Paraspeckles are irregularly shaped, membrane-less bodies in cell nuclei . They have a diameter of approx. 0.2–1 µm. There can be around 2–20 paraspeckles per nucleus, depending on the cell type. Their name is derived from their distribution in the core; "para" stands for parallel and "speckle" refers to the nuclear speckles that can always be found in close proximity.

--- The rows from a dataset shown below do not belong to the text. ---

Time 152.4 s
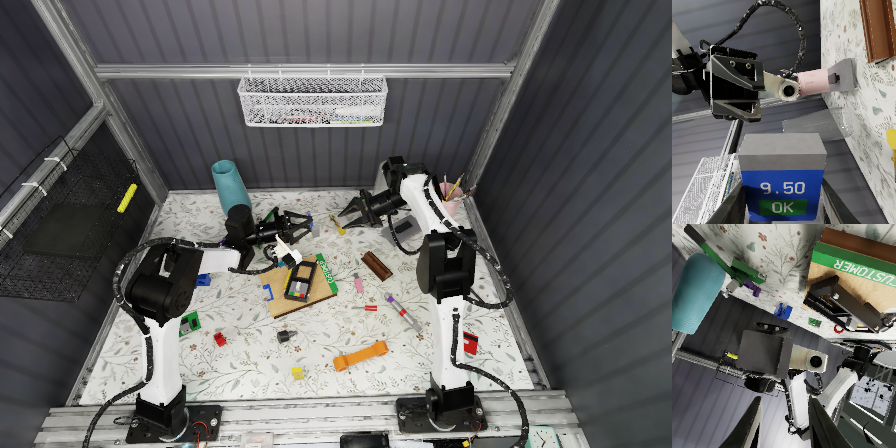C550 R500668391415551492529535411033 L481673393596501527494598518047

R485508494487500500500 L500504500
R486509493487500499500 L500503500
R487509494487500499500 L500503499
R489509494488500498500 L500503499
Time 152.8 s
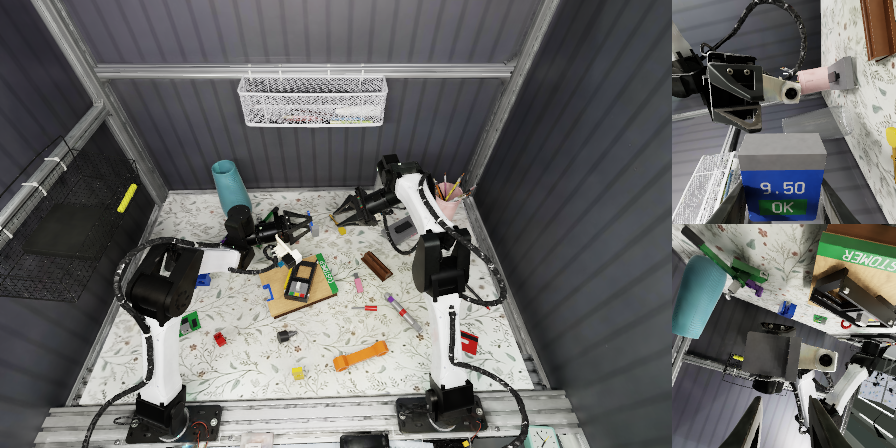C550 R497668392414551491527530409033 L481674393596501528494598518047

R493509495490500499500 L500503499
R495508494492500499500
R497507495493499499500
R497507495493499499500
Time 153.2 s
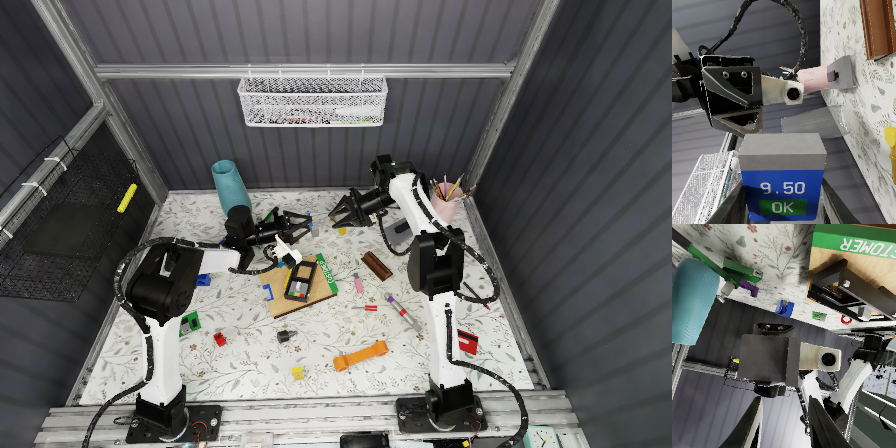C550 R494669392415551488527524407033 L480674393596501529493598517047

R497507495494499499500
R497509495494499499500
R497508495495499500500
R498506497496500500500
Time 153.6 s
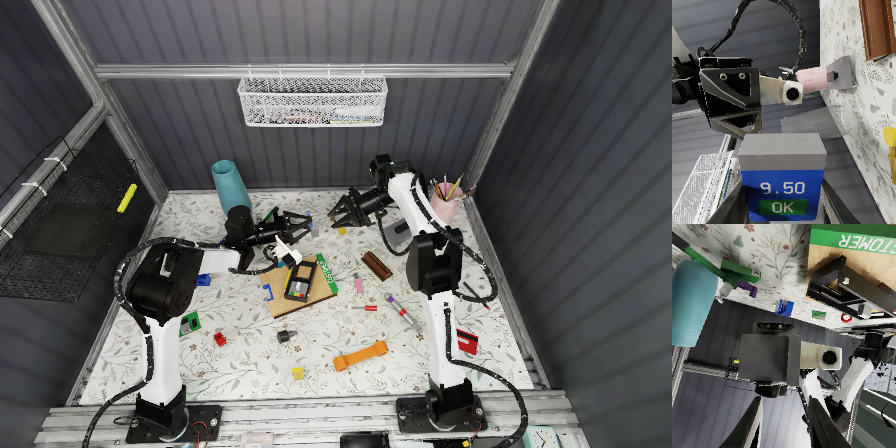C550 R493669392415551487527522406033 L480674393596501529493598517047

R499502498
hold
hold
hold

Paraspeckles are critical to controlling gene expression by storing proteins and RNA . By acting as a "molecular sponge" mechanism, paraspeckles and their components can play a role in controlling gene expression during many cellular processes such as differentiation, viral infection and stress responses.

They are formed on the basis of a long, non-coding RNA called NEAT1. A number of studies have characterized their molecular components, internal structures and their cellular and physiological functions. Evidence suggests that the formation of paraspeckles is caused by phase separation of RNA-binding proteins. These contain disordered regions through which an ordered arrangement of paraspeckle components is mediated along the NEAT1 RNA.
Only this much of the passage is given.